Virtual PCR trust level — Virtual PCRs are not hardware-backed. Attestation of a container namespace provides software-level integrity (the kernel guarantees the log is append-only and hash-chained) but not hardware-level trust. For hardware-backed container attestation, the host's TPM signs the container's virtual PCR values + log via a software attestation bridge: the host kernel produces a TPM quote over PCR 10 (proving kernel integrity) and then signs the container's virtual PCR values with the kernel's attestation key (proving the virtual PCRs were maintained by a trusted kernel).

Container image verification — For container images deployed as read-only filesystem layers (overlayfs lower layers), dm-verity (Section 9.3) is the primary integrity mechanism. IMA covers the writable upper layer and any files modified at runtime.

Cross-namespace file access — When a process in namespace A accesses a file whose inode was already measured in namespace B, the measurement is reused from the global cache (same inode → same hash). The measurement is recorded in namespace A's log but not re-computed. This prevents DoS via repeated cross-namespace measurement requests.

9.5.5 Signed Hash Lifecycle (Package Updates)

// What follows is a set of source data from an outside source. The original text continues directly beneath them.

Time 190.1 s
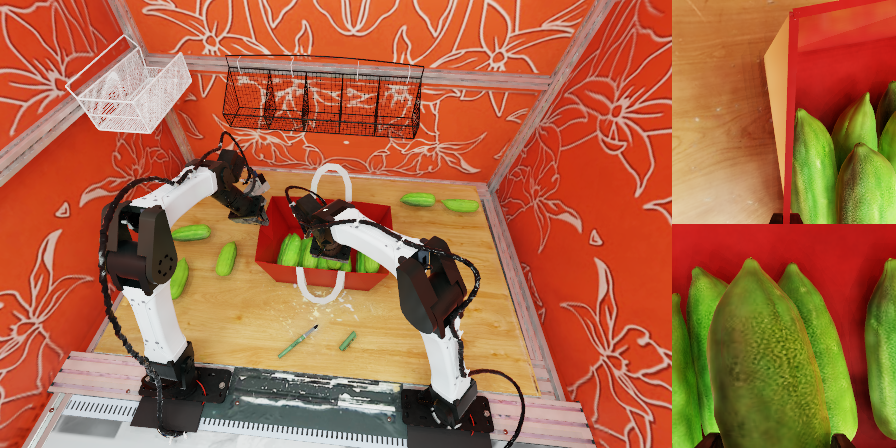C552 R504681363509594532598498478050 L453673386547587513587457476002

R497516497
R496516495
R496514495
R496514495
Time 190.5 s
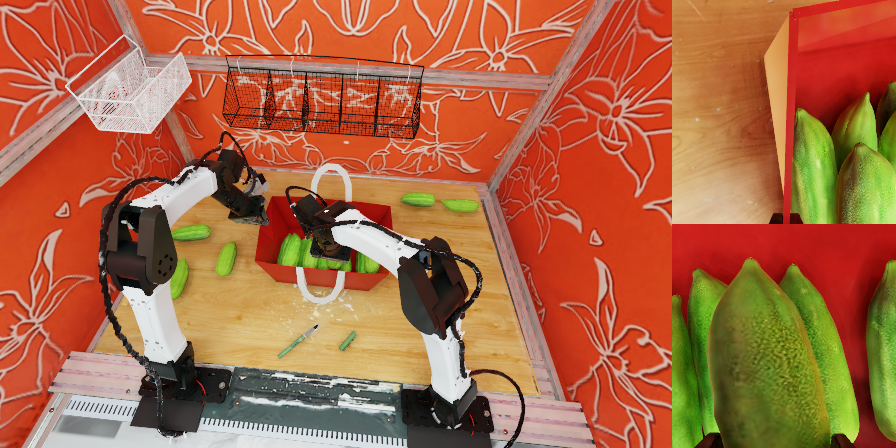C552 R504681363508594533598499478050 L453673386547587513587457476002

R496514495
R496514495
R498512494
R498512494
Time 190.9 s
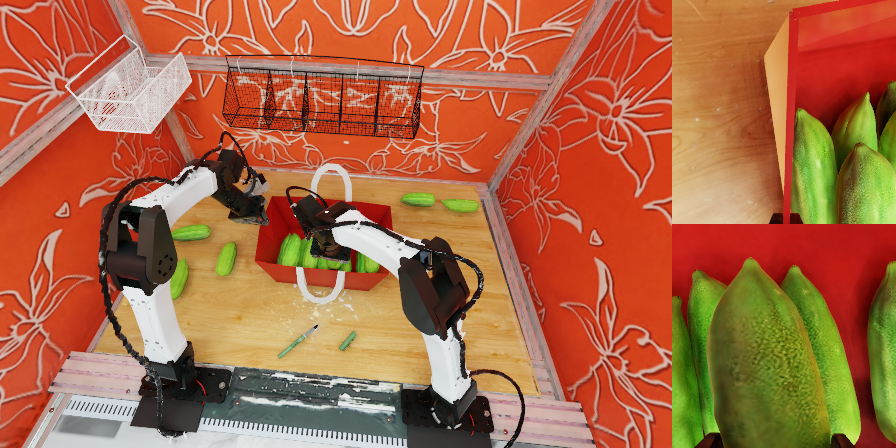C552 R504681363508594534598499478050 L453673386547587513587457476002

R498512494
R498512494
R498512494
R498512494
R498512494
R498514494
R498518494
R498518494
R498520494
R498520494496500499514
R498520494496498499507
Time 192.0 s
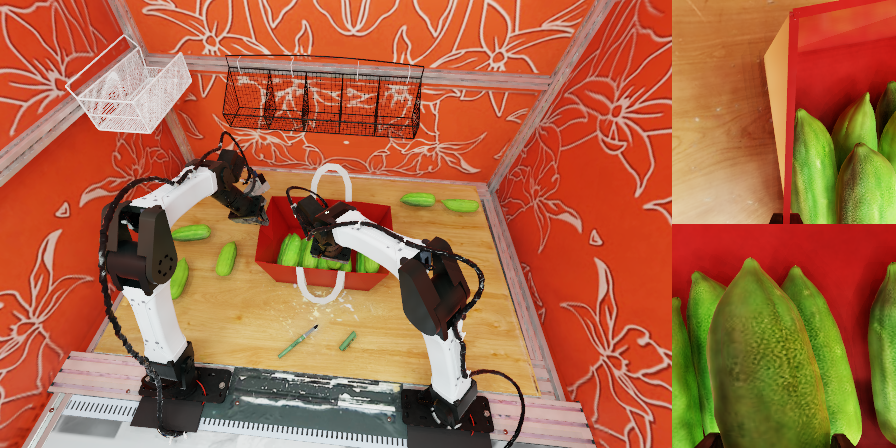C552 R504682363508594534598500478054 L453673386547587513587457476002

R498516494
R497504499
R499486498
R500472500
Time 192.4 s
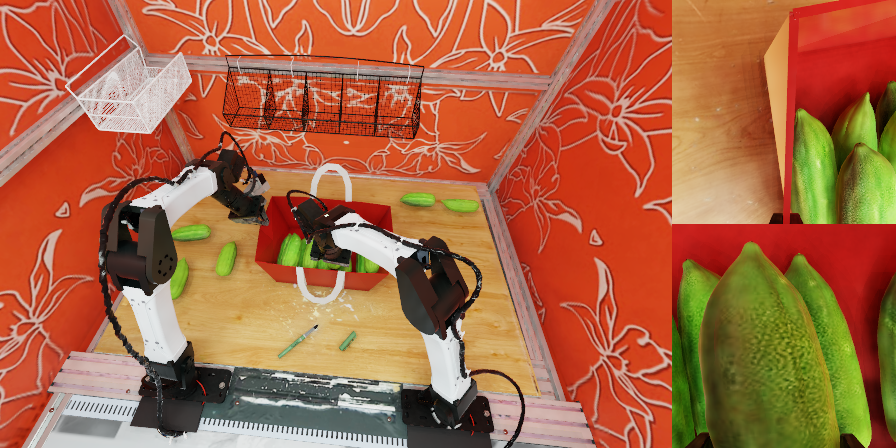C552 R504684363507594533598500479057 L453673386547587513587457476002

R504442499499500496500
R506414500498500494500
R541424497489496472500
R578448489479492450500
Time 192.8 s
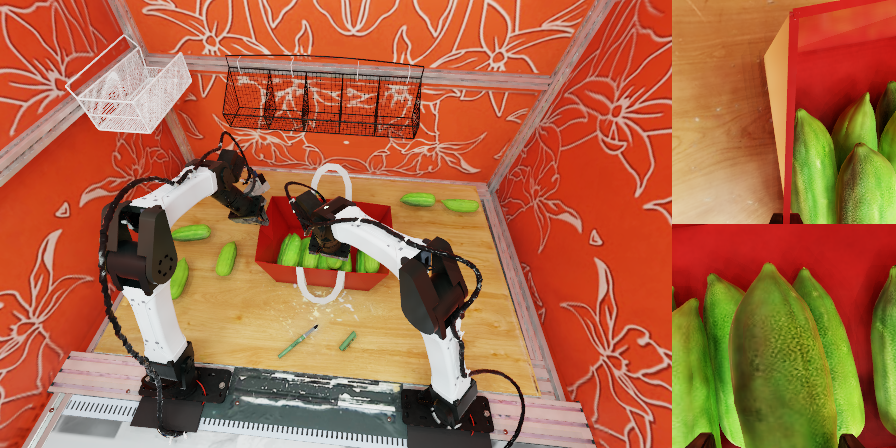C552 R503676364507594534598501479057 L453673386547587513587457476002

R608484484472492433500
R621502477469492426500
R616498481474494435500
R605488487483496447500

IMA appraisal requires every file to carry a signed hash. This section specifies how signed hashes are generated, distributed, and updated during the software lifecycle.

Signing infrastructure:

Signing Key Hierarchy:
  Root CA (offline, HSM-protected)
   └── IMA Signing Key (per-distribution or per-organization)
        └── signs file hashes stored in security.ima xattr

Key distribution:
  - IMA signing key's public half is compiled into the kernel image
    (verified by Secure Boot, measured into PCR 9)
  - Alternatively: public key stored in a keyring loaded from a signed
    policy file (measured into PCR 12)

Package manager integration:

  1. Build time: The distribution's build system computes SHA-256 hashes of all files in a package and signs them with the IMA signing key. The signed hashes are stored as security.ima extended attributes in the package archive (RPM %__ima_sign, DEB dpkg-sig, or equivalent UmkaOS package format).

  2. Install time: The package manager (apt, dnf, or UmkaOS's native package tool) extracts files to disk including their security.ima xattrs. The package manager itself must be IMA-appraised (bootstrapping: the package manager binary is signed during initial system image creation).

  3. Update time: When updating a file (e.g., /usr/bin/ssh version upgrade): a. Package manager writes new file contents to a temporary path. b. Package manager sets the new security.ima xattr (from the package archive). c. Package manager atomically renames the temp file over the old file (rename(2)). d. IMA invalidates the measurement cache for the old inode (detected via inode version counter increment on the rename target). e. Next access to the file triggers re-measurement and appraisal against the new signed hash. The file is usable immediately — no reboot required.

  4. Rollback: If a package update fails mid-install, the old file retains its old security.ima xattr (the rename never happened). The system remains in a consistent state. If an attacker modifies a file without updating its xattr, appraisal fails and the file is denied.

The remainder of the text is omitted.